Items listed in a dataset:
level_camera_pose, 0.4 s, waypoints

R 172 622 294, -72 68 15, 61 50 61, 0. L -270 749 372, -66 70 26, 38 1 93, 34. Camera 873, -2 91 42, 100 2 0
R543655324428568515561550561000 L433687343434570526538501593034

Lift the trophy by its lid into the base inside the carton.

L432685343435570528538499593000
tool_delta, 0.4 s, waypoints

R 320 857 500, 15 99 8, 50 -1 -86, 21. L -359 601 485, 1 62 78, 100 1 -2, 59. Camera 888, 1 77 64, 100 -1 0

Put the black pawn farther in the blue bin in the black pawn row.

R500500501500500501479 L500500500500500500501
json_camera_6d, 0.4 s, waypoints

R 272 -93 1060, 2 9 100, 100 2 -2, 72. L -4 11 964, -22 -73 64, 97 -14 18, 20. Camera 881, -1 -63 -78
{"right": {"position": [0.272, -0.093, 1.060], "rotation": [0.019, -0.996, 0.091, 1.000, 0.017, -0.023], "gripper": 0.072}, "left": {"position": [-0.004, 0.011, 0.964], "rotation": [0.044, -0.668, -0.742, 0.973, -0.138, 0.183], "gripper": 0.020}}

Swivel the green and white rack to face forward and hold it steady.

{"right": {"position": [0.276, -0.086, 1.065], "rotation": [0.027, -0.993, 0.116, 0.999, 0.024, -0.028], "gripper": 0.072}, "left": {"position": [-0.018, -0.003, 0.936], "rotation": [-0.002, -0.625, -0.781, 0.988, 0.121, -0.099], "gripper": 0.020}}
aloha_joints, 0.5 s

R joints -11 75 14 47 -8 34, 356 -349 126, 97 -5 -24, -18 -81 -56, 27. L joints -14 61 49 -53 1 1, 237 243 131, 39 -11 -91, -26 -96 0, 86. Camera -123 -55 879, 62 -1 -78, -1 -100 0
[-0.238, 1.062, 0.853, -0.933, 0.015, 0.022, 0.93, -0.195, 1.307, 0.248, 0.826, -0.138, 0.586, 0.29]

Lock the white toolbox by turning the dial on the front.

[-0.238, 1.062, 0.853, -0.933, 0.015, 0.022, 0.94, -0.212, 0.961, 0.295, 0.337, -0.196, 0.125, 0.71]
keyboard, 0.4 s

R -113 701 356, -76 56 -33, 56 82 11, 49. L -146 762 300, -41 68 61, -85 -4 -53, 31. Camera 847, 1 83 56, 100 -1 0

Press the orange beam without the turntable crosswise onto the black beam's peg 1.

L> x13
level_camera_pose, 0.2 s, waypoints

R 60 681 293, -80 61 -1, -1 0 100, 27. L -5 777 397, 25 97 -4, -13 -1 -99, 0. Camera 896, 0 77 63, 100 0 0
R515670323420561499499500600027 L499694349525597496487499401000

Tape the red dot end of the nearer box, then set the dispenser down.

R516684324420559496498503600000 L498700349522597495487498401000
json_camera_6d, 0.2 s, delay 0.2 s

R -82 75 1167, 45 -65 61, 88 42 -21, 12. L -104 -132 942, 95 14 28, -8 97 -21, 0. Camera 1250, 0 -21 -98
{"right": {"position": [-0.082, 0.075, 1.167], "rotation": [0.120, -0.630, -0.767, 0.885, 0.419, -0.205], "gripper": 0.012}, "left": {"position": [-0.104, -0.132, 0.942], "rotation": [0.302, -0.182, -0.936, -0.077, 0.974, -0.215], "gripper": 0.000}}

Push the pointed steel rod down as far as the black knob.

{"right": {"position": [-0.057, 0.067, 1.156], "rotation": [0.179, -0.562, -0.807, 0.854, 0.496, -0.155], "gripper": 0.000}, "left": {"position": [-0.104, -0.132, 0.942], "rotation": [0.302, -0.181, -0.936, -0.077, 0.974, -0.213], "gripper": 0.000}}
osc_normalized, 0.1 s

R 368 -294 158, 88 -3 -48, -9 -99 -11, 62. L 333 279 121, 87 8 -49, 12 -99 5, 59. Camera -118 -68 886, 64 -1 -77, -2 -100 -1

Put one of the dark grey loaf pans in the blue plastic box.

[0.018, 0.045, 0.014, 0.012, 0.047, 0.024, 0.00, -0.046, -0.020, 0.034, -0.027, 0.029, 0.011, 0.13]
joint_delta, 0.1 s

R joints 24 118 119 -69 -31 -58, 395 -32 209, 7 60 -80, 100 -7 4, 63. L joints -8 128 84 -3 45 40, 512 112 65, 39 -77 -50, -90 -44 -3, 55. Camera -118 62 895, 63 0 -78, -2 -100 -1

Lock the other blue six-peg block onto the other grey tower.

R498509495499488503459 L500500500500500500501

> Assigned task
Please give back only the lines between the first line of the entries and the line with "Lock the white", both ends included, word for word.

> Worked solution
level_camera_pose, 0.4 s, waypoints

R 172 622 294, -72 68 15, 61 50 61, 0. L -270 749 372, -66 70 26, 38 1 93, 34. Camera 873, -2 91 42, 100 2 0
R543655324428568515561550561000 L433687343434570526538501593034

Lift the trophy by its lid into the base inside the carton.

L432685343435570528538499593000
tool_delta, 0.4 s, waypoints

R 320 857 500, 15 99 8, 50 -1 -86, 21. L -359 601 485, 1 62 78, 100 1 -2, 59. Camera 888, 1 77 64, 100 -1 0

Put the black pawn farther in the blue bin in the black pawn row.

R500500501500500501479 L500500500500500500501
json_camera_6d, 0.4 s, waypoints

R 272 -93 1060, 2 9 100, 100 2 -2, 72. L -4 11 964, -22 -73 64, 97 -14 18, 20. Camera 881, -1 -63 -78
{"right": {"position": [0.272, -0.093, 1.060], "rotation": [0.019, -0.996, 0.091, 1.000, 0.017, -0.023], "gripper": 0.072}, "left": {"position": [-0.004, 0.011, 0.964], "rotation": [0.044, -0.668, -0.742, 0.973, -0.138, 0.183], "gripper": 0.020}}

Swivel the green and white rack to face forward and hold it steady.

{"right": {"position": [0.276, -0.086, 1.065], "rotation": [0.027, -0.993, 0.116, 0.999, 0.024, -0.028], "gripper": 0.072}, "left": {"position": [-0.018, -0.003, 0.936], "rotation": [-0.002, -0.625, -0.781, 0.988, 0.121, -0.099], "gripper": 0.020}}
aloha_joints, 0.5 s

R joints -11 75 14 47 -8 34, 356 -349 126, 97 -5 -24, -18 -81 -56, 27. L joints -14 61 49 -53 1 1, 237 243 131, 39 -11 -91, -26 -96 0, 86. Camera -123 -55 879, 62 -1 -78, -1 -100 0
[-0.238, 1.062, 0.853, -0.933, 0.015, 0.022, 0.93, -0.195, 1.307, 0.248, 0.826, -0.138, 0.586, 0.29]

Lock the white toolbox by turning the dial on the front.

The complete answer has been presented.